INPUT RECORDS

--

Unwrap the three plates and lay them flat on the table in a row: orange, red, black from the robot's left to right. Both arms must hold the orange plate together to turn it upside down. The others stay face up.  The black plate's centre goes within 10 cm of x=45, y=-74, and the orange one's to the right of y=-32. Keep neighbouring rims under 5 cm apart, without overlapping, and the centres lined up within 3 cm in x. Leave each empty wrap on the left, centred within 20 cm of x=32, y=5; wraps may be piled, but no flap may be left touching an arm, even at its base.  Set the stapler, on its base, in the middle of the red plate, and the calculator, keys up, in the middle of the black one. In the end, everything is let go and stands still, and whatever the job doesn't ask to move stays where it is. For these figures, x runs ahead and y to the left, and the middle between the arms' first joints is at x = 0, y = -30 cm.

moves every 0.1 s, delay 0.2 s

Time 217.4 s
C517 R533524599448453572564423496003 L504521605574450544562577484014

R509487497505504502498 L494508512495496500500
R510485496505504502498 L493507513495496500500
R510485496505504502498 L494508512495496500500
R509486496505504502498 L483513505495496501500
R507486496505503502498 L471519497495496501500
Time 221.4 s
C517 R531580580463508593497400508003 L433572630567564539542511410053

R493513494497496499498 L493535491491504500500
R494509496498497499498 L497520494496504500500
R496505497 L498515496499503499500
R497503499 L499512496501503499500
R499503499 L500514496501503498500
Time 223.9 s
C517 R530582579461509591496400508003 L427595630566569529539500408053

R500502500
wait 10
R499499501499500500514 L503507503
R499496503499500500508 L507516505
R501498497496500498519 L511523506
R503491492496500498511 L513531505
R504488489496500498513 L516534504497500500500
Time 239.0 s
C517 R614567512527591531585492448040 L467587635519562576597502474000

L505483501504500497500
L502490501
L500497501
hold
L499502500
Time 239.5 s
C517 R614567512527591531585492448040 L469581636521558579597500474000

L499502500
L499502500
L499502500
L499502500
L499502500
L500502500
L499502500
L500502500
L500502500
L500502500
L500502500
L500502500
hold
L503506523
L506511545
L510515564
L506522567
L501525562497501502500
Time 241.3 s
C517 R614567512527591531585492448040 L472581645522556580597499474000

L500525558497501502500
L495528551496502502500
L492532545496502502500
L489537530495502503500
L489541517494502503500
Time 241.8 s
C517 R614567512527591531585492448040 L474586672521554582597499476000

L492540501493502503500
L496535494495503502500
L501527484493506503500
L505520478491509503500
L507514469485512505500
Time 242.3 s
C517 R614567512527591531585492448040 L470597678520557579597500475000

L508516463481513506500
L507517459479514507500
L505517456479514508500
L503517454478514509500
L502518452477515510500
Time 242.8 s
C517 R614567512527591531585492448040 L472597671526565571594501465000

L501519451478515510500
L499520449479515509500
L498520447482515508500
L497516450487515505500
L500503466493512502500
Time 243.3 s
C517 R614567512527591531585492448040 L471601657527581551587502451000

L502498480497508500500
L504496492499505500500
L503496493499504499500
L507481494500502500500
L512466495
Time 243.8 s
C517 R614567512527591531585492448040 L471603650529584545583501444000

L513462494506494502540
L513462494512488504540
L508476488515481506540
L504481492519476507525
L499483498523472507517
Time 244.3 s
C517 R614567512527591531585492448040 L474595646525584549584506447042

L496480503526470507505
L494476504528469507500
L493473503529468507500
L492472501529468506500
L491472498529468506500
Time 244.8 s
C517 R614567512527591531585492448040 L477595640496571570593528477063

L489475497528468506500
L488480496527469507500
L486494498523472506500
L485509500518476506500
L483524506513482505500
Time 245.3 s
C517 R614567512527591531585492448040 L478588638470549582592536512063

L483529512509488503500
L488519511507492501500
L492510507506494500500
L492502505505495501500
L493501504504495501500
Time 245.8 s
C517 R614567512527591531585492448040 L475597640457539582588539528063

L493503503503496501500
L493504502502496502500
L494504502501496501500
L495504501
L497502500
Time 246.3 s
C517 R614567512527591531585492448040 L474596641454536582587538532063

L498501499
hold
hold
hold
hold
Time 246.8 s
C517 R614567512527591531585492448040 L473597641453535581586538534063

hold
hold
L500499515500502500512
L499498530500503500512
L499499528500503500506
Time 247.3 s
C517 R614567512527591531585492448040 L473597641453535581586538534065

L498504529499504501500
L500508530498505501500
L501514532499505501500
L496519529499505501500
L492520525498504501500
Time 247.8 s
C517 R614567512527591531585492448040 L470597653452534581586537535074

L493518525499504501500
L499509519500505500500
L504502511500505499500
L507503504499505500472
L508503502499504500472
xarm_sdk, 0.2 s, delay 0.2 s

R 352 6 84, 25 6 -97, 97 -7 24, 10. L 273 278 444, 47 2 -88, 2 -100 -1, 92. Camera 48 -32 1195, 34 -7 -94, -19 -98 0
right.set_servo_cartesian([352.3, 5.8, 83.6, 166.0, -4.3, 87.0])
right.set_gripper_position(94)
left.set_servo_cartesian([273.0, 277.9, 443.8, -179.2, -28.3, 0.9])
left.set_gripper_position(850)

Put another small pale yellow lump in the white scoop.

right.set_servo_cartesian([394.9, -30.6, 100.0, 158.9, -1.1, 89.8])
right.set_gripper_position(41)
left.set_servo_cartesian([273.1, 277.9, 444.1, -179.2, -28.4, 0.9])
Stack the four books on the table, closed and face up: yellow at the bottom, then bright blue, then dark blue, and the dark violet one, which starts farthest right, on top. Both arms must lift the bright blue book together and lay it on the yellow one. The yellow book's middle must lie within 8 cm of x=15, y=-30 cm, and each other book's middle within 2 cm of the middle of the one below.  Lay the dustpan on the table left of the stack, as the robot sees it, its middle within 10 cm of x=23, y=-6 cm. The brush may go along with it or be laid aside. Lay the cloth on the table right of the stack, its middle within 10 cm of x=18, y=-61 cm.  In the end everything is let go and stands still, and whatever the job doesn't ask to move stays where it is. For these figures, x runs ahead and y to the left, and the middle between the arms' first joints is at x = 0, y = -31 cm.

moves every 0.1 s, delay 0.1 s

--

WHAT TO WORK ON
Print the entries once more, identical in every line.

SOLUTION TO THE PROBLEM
Unwrap the three plates and lay them flat on the table in a row: orange, red, black from the robot's left to right. Both arms must hold the orange plate together to turn it upside down. The others stay face up.  The black plate's centre goes within 10 cm of x=45, y=-74, and the orange one's to the right of y=-32. Keep neighbouring rims under 5 cm apart, without overlapping, and the centres lined up within 3 cm in x. Leave each empty wrap on the left, centred within 20 cm of x=32, y=5; wraps may be piled, but no flap may be left touching an arm, even at its base.  Set the stapler, on its base, in the middle of the red plate, and the calculator, keys up, in the middle of the black one. In the end, everything is let go and stands still, and whatever the job doesn't ask to move stays where it is. For these figures, x runs ahead and y to the left, and the middle between the arms' first joints is at x = 0, y = -30 cm.

moves every 0.1 s, delay 0.2 s

Time 217.4 s
C517 R533524599448453572564423496003 L504521605574450544562577484014

R509487497505504502498 L494508512495496500500
R510485496505504502498 L493507513495496500500
R510485496505504502498 L494508512495496500500
R509486496505504502498 L483513505495496501500
R507486496505503502498 L471519497495496501500
Time 221.4 s
C517 R531580580463508593497400508003 L433572630567564539542511410053

R493513494497496499498 L493535491491504500500
R494509496498497499498 L497520494496504500500
R496505497 L498515496499503499500
R497503499 L499512496501503499500
R499503499 L500514496501503498500
Time 223.9 s
C517 R530582579461509591496400508003 L427595630566569529539500408053

R500502500
wait 10
R499499501499500500514 L503507503
R499496503499500500508 L507516505
R501498497496500498519 L511523506
R503491492496500498511 L513531505
R504488489496500498513 L516534504497500500500
Time 239.0 s
C517 R614567512527591531585492448040 L467587635519562576597502474000

L505483501504500497500
L502490501
L500497501
hold
L499502500
Time 239.5 s
C517 R614567512527591531585492448040 L469581636521558579597500474000

L499502500
L499502500
L499502500
L499502500
L499502500
L500502500
L499502500
L500502500
L500502500
L500502500
L500502500
L500502500
hold
L503506523
L506511545
L510515564
L506522567
L501525562497501502500
Time 241.3 s
C517 R614567512527591531585492448040 L472581645522556580597499474000

L500525558497501502500
L495528551496502502500
L492532545496502502500
L489537530495502503500
L489541517494502503500
Time 241.8 s
C517 R614567512527591531585492448040 L474586672521554582597499476000

L492540501493502503500
L496535494495503502500
L501527484493506503500
L505520478491509503500
L507514469485512505500
Time 242.3 s
C517 R614567512527591531585492448040 L470597678520557579597500475000

L508516463481513506500
L507517459479514507500
L505517456479514508500
L503517454478514509500
L502518452477515510500
Time 242.8 s
C517 R614567512527591531585492448040 L472597671526565571594501465000

L501519451478515510500
L499520449479515509500
L498520447482515508500
L497516450487515505500
L500503466493512502500
Time 243.3 s
C517 R614567512527591531585492448040 L471601657527581551587502451000

L502498480497508500500
L504496492499505500500
L503496493499504499500
L507481494500502500500
L512466495
Time 243.8 s
C517 R614567512527591531585492448040 L471603650529584545583501444000

L513462494506494502540
L513462494512488504540
L508476488515481506540
L504481492519476507525
L499483498523472507517
Time 244.3 s
C517 R614567512527591531585492448040 L474595646525584549584506447042

L496480503526470507505
L494476504528469507500
L493473503529468507500
L492472501529468506500
L491472498529468506500
Time 244.8 s
C517 R614567512527591531585492448040 L477595640496571570593528477063

L489475497528468506500
L488480496527469507500
L486494498523472506500
L485509500518476506500
L483524506513482505500
Time 245.3 s
C517 R614567512527591531585492448040 L478588638470549582592536512063

L483529512509488503500
L488519511507492501500
L492510507506494500500
L492502505505495501500
L493501504504495501500
Time 245.8 s
C517 R614567512527591531585492448040 L475597640457539582588539528063

L493503503503496501500
L493504502502496502500
L494504502501496501500
L495504501
L497502500
Time 246.3 s
C517 R614567512527591531585492448040 L474596641454536582587538532063

L498501499
hold
hold
hold
hold
Time 246.8 s
C517 R614567512527591531585492448040 L473597641453535581586538534063

hold
hold
L500499515500502500512
L499498530500503500512
L499499528500503500506
Time 247.3 s
C517 R614567512527591531585492448040 L473597641453535581586538534065

L498504529499504501500
L500508530498505501500
L501514532499505501500
L496519529499505501500
L492520525498504501500
Time 247.8 s
C517 R614567512527591531585492448040 L470597653452534581586537535074

L493518525499504501500
L499509519500505500500
L504502511500505499500
L507503504499505500472
L508503502499504500472
xarm_sdk, 0.2 s, delay 0.2 s

R 352 6 84, 25 6 -97, 97 -7 24, 10. L 273 278 444, 47 2 -88, 2 -100 -1, 92. Camera 48 -32 1195, 34 -7 -94, -19 -98 0
right.set_servo_cartesian([352.3, 5.8, 83.6, 166.0, -4.3, 87.0])
right.set_gripper_position(94)
left.set_servo_cartesian([273.0, 277.9, 443.8, -179.2, -28.3, 0.9])
left.set_gripper_position(850)

Put another small pale yellow lump in the white scoop.

right.set_servo_cartesian([394.9, -30.6, 100.0, 158.9, -1.1, 89.8])
right.set_gripper_position(41)
left.set_servo_cartesian([273.1, 277.9, 444.1, -179.2, -28.4, 0.9])
Stack the four books on the table, closed and face up: yellow at the bottom, then bright blue, then dark blue, and the dark violet one, which starts farthest right, on top. Both arms must lift the bright blue book together and lay it on the yellow one. The yellow book's middle must lie within 8 cm of x=15, y=-30 cm, and each other book's middle within 2 cm of the middle of the one below.  Lay the dustpan on the table left of the stack, as the robot sees it, its middle within 10 cm of x=23, y=-6 cm. The brush may go along with it or be laid aside. Lay the cloth on the table right of the stack, its middle within 10 cm of x=18, y=-61 cm.  In the end everything is let go and stands still, and whatever the job doesn't ask to move stays where it is. For these figures, x runs ahead and y to the left, and the middle between the arms' first joints is at x = 0, y = -31 cm.

moves every 0.1 s, delay 0.1 s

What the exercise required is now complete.